File System Performance

Compared with traditional file systems, ZFS's basic design provides a large number of performance enhancements. In terms of starters, ZFS uses a pipeline I/O engine, which is similar in concept to a CPU pipeline. Pipelines act on I/O dependencies and can be sorted based on their priorities and deadlines. This pipeline provides scoreboard, priority, deadline scheduling, out-of-order launch, and I/O aggregation. Zfs also implements an intelligent prefetch algorithm that recognizes linear or algorithm access modes and predicts the next block to be prefetch.

As long as possible, ZFS will use concurrency to increase the speed. The file system supports parallel reading and writing to the same file, and supports parallel constant time directory operations. The locking policy is scalable and runs fast. In addition, operations can be performed in any order in any given transaction. Therefore, DMU performs read/write batch processing to optimize disk operations. Because transactions are performed in write replication mode, you can select continuous blocks for new data instead of randomly accessing the disk. In this way, the disk can run at or close to the disk speed. Zfs also automatically matches the block size (from 512 bytes to 128 K) with the workload for optimal performance.

Zfs can dynamically strip data on all available devices. When another disk or Shard is added to the Strip, ZFS automatically merges the new space and rebalances the write strip to use the newly added space. If a device enters the downgrade mode due to an error, ZFS tries its best not to write the device, but distributes the load to other devices.

Zfs also provides built-in data compression for each file system.
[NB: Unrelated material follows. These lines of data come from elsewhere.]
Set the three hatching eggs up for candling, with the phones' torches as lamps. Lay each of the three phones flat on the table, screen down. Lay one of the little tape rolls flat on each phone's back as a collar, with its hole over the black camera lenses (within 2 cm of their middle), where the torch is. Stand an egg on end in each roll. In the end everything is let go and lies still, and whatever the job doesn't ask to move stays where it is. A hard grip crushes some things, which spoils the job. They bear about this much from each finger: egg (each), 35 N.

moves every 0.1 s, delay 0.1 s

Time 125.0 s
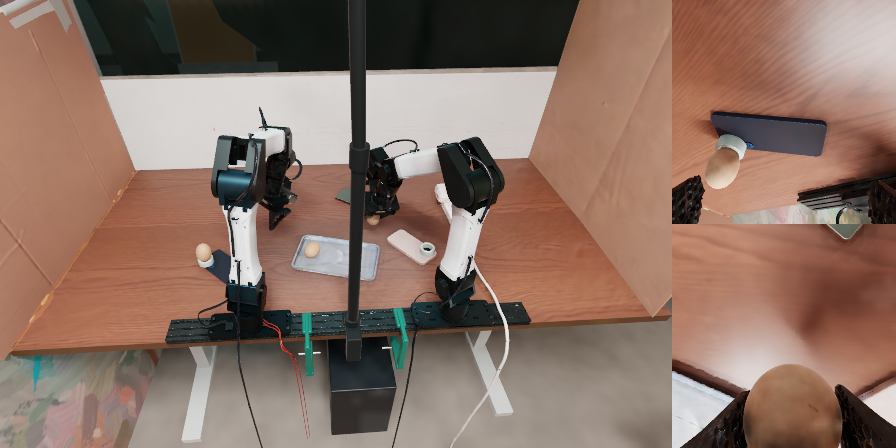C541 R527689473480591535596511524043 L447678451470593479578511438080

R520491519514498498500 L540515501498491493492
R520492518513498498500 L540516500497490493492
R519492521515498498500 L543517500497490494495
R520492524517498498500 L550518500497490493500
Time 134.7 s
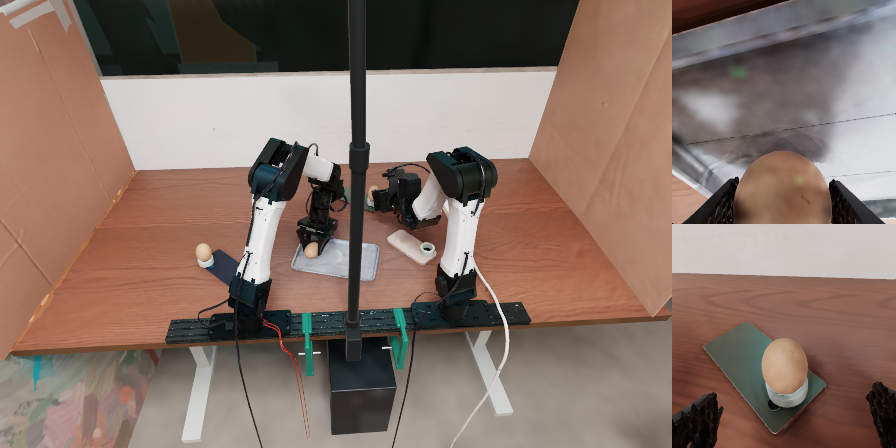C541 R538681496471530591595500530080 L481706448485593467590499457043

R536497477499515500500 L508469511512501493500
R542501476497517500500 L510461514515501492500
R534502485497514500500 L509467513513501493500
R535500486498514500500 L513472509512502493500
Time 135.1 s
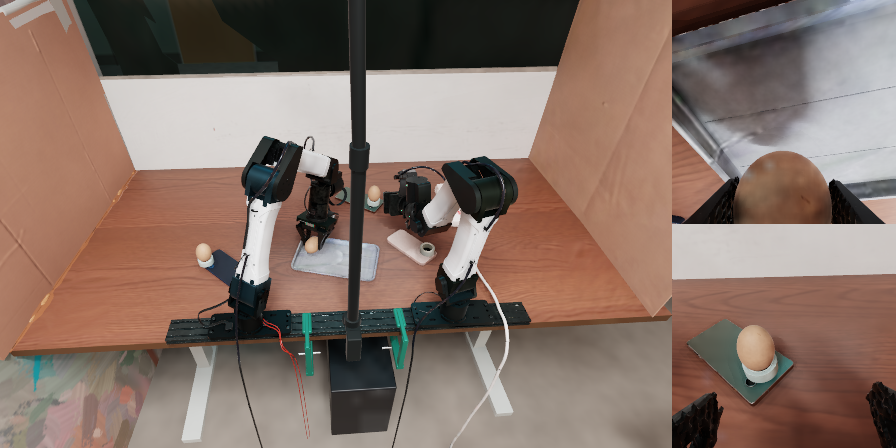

Compression not only reduces disk space usage, but also reduces the necessary I/O volume by two to three times. Therefore, enabling compression can actually speed up some I/O-intensive workloads, but not CPU-intensive workloads.
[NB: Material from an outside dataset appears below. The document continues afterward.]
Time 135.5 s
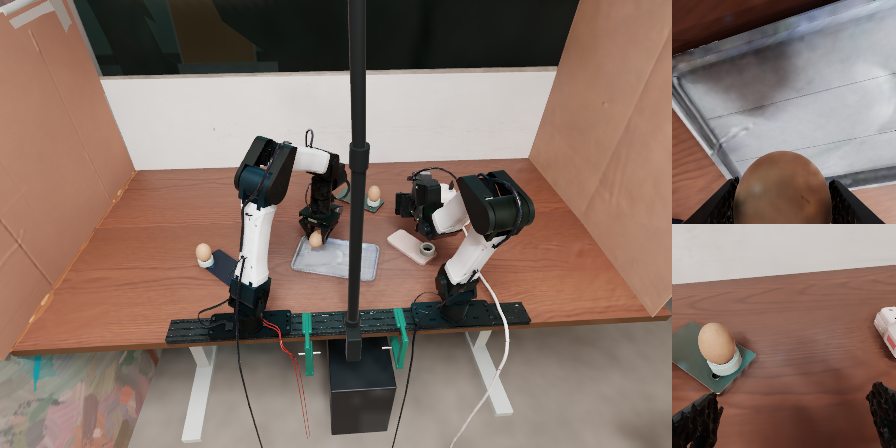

For more information about ZFS benchmarking, see other web pages:

* Bill Moore's blog on ZFS benchmarking
* Roch blog about the ZFS Benchmark Test compared to UFS in one day
* James Dickens blog posts on comparing UFS regions and ZFS regions

In section 2nd, we will introduce more ZFS operations: creating a storage pool and a file system, setting file system parameters, and taking data snapshots and cloning. In addition, we will focus on some more interesting features of ZFS development.
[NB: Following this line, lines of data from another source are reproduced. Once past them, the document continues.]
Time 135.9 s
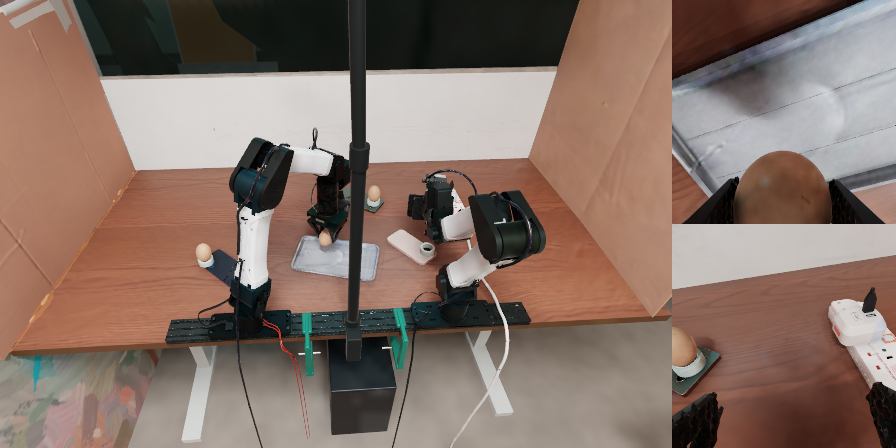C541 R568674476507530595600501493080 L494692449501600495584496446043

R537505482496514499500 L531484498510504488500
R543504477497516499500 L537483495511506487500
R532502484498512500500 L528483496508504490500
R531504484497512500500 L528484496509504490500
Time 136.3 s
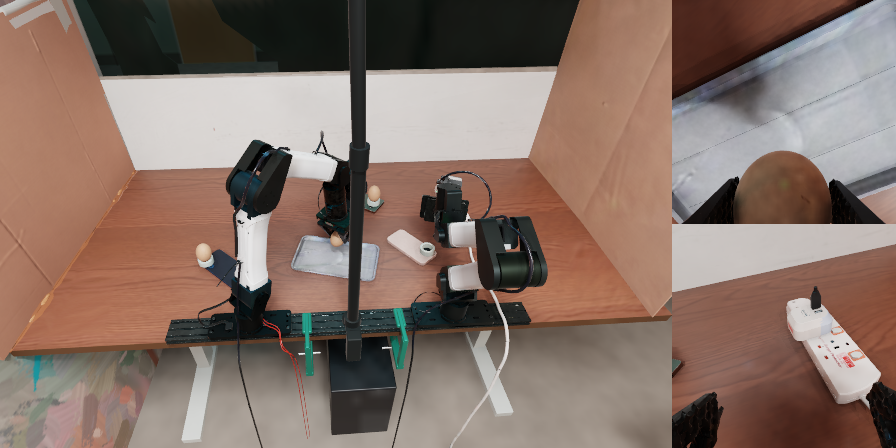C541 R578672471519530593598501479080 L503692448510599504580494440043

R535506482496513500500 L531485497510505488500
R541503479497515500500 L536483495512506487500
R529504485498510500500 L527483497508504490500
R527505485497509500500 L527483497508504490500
* ZFS-sun's latest File System (Part 1: ease of management and Feature Enhancement)
* About ZFS Solaris 10 OS update 06/06
* Download Solaris Express
* Opensolaris community: ZFS
* Opensolaris ZFS entry page
* ZFS Learning Center
* Port ZFS
* Jeff bonwick's blog post on the Re-Sync of ZFS Images
* Another blog article by Jeff bonwick: You say ETA, I say zetta
* ZFS: the last word in file systems
* Jeff bonwick's blog article on selecting a 128-bit Storage Architecture
* Bill Moore's blog on ZFS benchmarking
* Roch blog about the ZFS Benchmark Test compared to UFS in one day
* James Dickens blog posts on comparing UFS regions and ZFS regions

Contact Us

The content source of this page is from Internet, which doesn't represent Alibaba Cloud's opinion; products and services mentioned on that page don't have any relationship with Alibaba Cloud. If the content of the page makes you feel confusing, please write us an email, we will handle the problem within 5 days after receiving your email.

If you find any instances of plagiarism from the community, please send an email to: info-contact@alibabacloud.com and provide relevant evidence. A staff member will contact you within 5 working days.

A Free Trial That Lets You Build Big!

Start building with 50+ products and up to 12 months usage for Elastic Compute Service

  • Sales Support

    1 on 1 presale consultation

  • After-Sales Support

    24/7 Technical Support 6 Free Tickets per Quarter Faster Response

  • Alibaba Cloud offers highly flexible support services tailored to meet your exact needs.